Re: 3.0 and the Cassandra release process

2015-03-18 Thread Robert Stupp
+1

I also appreciate Ariel’s effort. The improved CI integration is great - being 
able to run a huge amount of tests on different platforms against one's 
development branch is a huge improvement.


 Am 17.03.2015 um 22:06 schrieb Jonathan Ellis jbel...@gmail.com:
 
 Cassandra 2.1 was released in September, which means that if we were on
 track with our stated goal of six month releases, 3.0 would be done about
 now.  Instead, we haven't even delivered a beta.  The immediate cause this
 time is blocking for 8099
 https://issues.apache.org/jira/browse/CASSANDRA-8099, but the reality is
 that nobody should really be surprised.  Something always comes up -- we've
 averaged about nine months since 1.0, with 2.1 taking an entire year.
 
 We could make theory align with reality by acknowledging, if nine months
 is our 'natural' release schedule, then so be it.  But I think we can do
 better.
 
 Broadly speaking, we have two constituencies with Cassandra releases:
 
 First, we have the users who are building or porting an application on
 Cassandra.  These users want the newest features to make their job easier.
 If 2.1.0 has a few bugs, it's not the end of the world.  They have time to
 wait for 2.1.x to stabilize while they write their code.  They would like
 to see us deliver on our six month schedule or even faster.
 
 Second, we have the users who have an application in production.  These
 users, or their bosses, want Cassandra to be as stable as possible.
 Assuming they deploy on a stable release like 2.0.12, they don't want to
 touch it.  They would like to see us release *less* often.  (Because that
 means they have to do less upgrades while remaining in our backwards
 compatibility window.)
 
 With our current big release every X months model, these users' needs are
 in tension.
 
 We discussed this six months ago, and ended up with this:
 
 What if we tried a [four month] release cycle, BUT we would guarantee that
 you could do a rolling upgrade until we bump the supermajor version?

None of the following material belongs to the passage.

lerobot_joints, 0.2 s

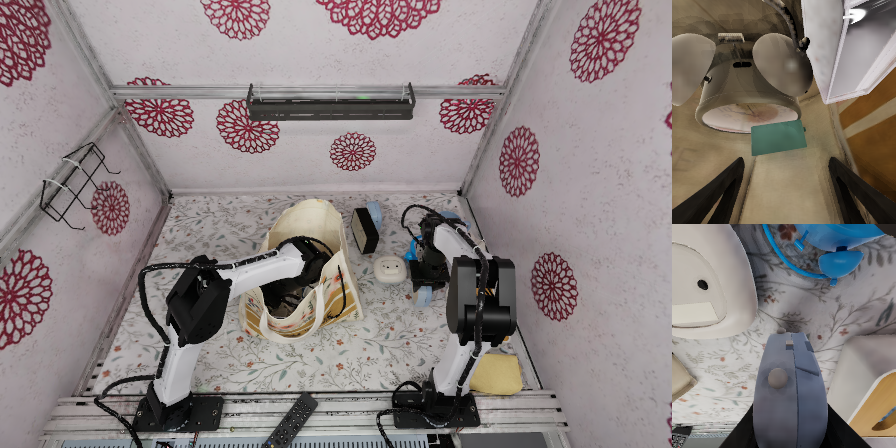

So 2.0
 could upgrade to 3.0 without having to go through 2.1.  (But to go to 3.1
 or 4.0 you would have to go through 3.0.)
 
 
 Crucially, I added
 
 Whether this is reasonable depends on how fast we can stabilize releases.
 2.1.0 will be a good test of this.
 
 
 Unfortunately, even after DataStax hired half a dozen full-time test
 engineers, 2.1.0 continued the proud tradition of being unready for
 production use, with wait for .5 before upgrading once again looking like
 a good guideline.
 
 I’m starting to think that the entire model of “write a bunch of new
 features all at once and then try to stabilize it for release” is broken.
 We’ve been trying that for years and empirically speaking the evidence is
 that it just doesn’t work, either from a stability standpoint or even just
 shipping on time.
 
 A big reason that it takes us so long to stabilize new releases now is
 that, because our major release cycle is so long, it’s super tempting to
 slip in “just one” new feature into bugfix releases, and I’m as guilty of
 that as anyone.
 
 For similar reasons, it’s difficult to do a meaningful freeze with big
 feature releases.  A look at 3.0 shows why: we have 8099 coming, but we
 also have significant work done (but not finished) on 6230, 7970, 6696, and
 6477, all of which are meaningful improvements that address demonstrated
 user pain.  So if we keep doing what we’ve been doing, our choices are to
 either delay 3.0 further while we finish and stabilize these, or we wait
 nine months to a year for the next release.  Either way, one of our
 constituencies gets disappointed.
 
 So, I’d like to try something different.  I think we were on the right
 track with shorter releases with more compatibility.  But I’d like to throw
 in a twist.  Intel cuts down on risk with a “tick-tock” schedule for new
 architectures and process shrinks instead of trying to do both at once.  We
 can do something similar here:
 
 One month releases.  Period.  If it’s not done, it can wait.
 *Every other release only accepts bug fixes.*
 
 By itself, one-month releases are going to dramatically reduce the
 complexity of testing and debugging new releases -- and bugs that do slip
 past us will only affect a smaller percentage of users, avoiding the “big
 release has a bunch of bugs no one has seen before and pretty much everyone
 is hit by something” scenario.  But by adding in the second rule, I think
 we have a real chance to make a quantum leap here: stable, production-ready
 releases every two months.
 
 So here is my proposal for 3.0:
 
 We’re just about ready to start serious review of 8099.  When that’s done,
 we branch 3.0 and cut a beta and then release candidates.  Whatever isn’t
 done by then, has to wait; unlike prior betas, we will only accept bug
 fixes into 3.0 after branching.
 
 One month after 3.0, we will ship 3.1 (with new features).  At the same
 time, we will branch 3.2.  New features in trunk will go into 3.3.  The 3.2
 

Re: 3.0 and the Cassandra release process

2015-03-18 Thread Gary Dusbabek
+1. This sounds like a step in a better direction.

Gary.

On Tue, Mar 17, 2015 at 4:06 PM, Jonathan Ellis jbel...@gmail.com wrote:

 Cassandra 2.1 was released in September, which means that if we were on
 track with our stated goal of six month releases, 3.0 would be done about
 now.  Instead, we haven't even delivered a beta.  The immediate cause this
 time is blocking for 8099
 https://issues.apache.org/jira/browse/CASSANDRA-8099, but the reality is
 that nobody should really be surprised.  Something always comes up -- we've
 averaged about nine months since 1.0, with 2.1 taking an entire year.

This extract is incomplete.